Bootstrapping

Probability and Statistics

Ihor Miroshnychenko

Kyiv School of Economics

Task

You work as an analyst in a cab company. Recently, one of the company managers came to us with the idea that our application often selects a driver who is very far away from the user. And this leads to churn of users of our service.

In order to evaluate in the future how much you have improved your driver selection algorithm, you decide to use the 75th percentile of the cab waiting time distribution as the main quality metric of the algorithm.

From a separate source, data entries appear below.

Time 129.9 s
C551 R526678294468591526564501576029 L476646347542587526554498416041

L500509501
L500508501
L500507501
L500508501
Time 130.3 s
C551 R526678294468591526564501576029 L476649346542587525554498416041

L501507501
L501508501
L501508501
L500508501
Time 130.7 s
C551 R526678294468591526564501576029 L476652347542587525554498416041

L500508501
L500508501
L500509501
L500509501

Your task now is to evaluate the current value of the metric in order to use this value as a baseline in the future.

Let $X$ — the sample metric of user cab wait time, $X_{[0.75]}$ — the 75th percentile of this sample.

Sample visualization

75th percentile score: 4.596

We need to construct a confidence interval for it.

Idea 1: Monte Carlo simulation

Let us go to a more straightforward sample, for which we already know everything: the distribution from which it is generated and the true quantile.

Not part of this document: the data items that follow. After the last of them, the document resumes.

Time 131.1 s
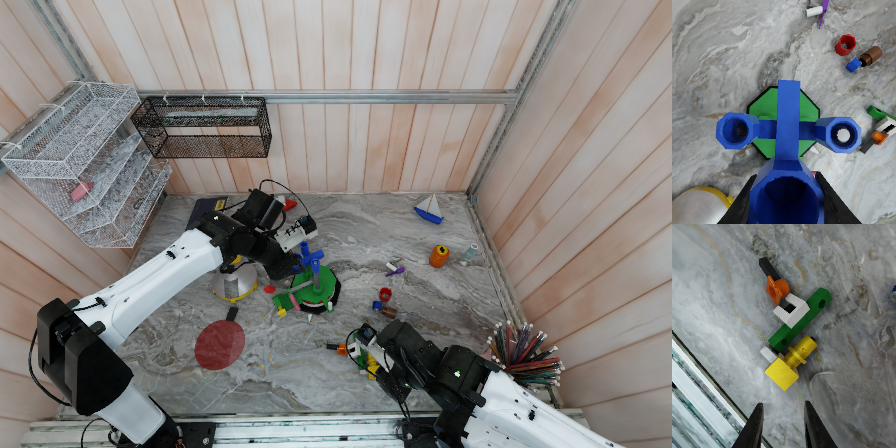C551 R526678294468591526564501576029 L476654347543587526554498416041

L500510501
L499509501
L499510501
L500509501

Let $\theta$ — the true value of the quantile, which we do not know. In general, it can be any characteristic: expectation, variance, etc.
$\widehat{\theta}$ — the obtained estimate of $\theta$ from the sample.

$\theta$ = 8.078, $\widehat{\theta}$ = 8.106

Idea 1: Monte Carlo simulation (cont.)

How do I construct a confidence interval for $\theta$?

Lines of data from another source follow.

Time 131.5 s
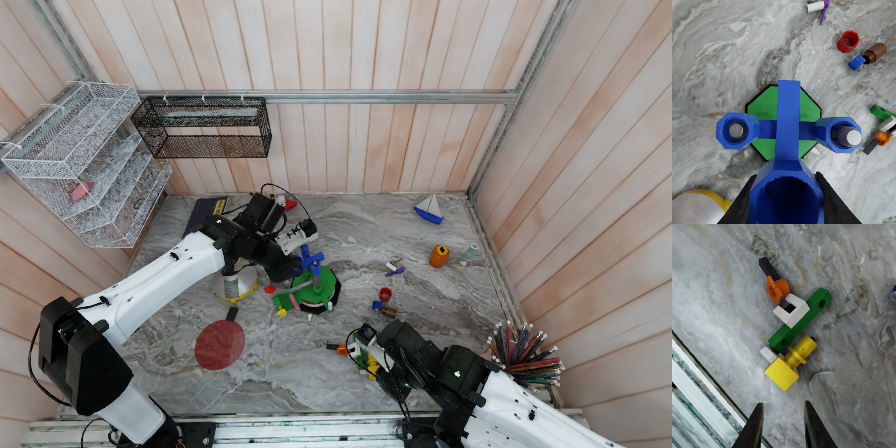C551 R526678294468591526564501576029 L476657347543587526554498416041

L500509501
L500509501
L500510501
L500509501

To do this, I suggest the first step is to construct a distribution $\Delta = \widehat{\theta} - \theta$.

We sample B times from our example distribution.
- We consider B pretty large: for example, 10000.
- The size of each sample is equal to $N$, the original sample size.
Let’s calculate $\widehat{\theta_i}$ in each case.
And then subtract $\theta$ from this value. We get B values $\Delta_i = \widehat{\theta_i} - \theta$.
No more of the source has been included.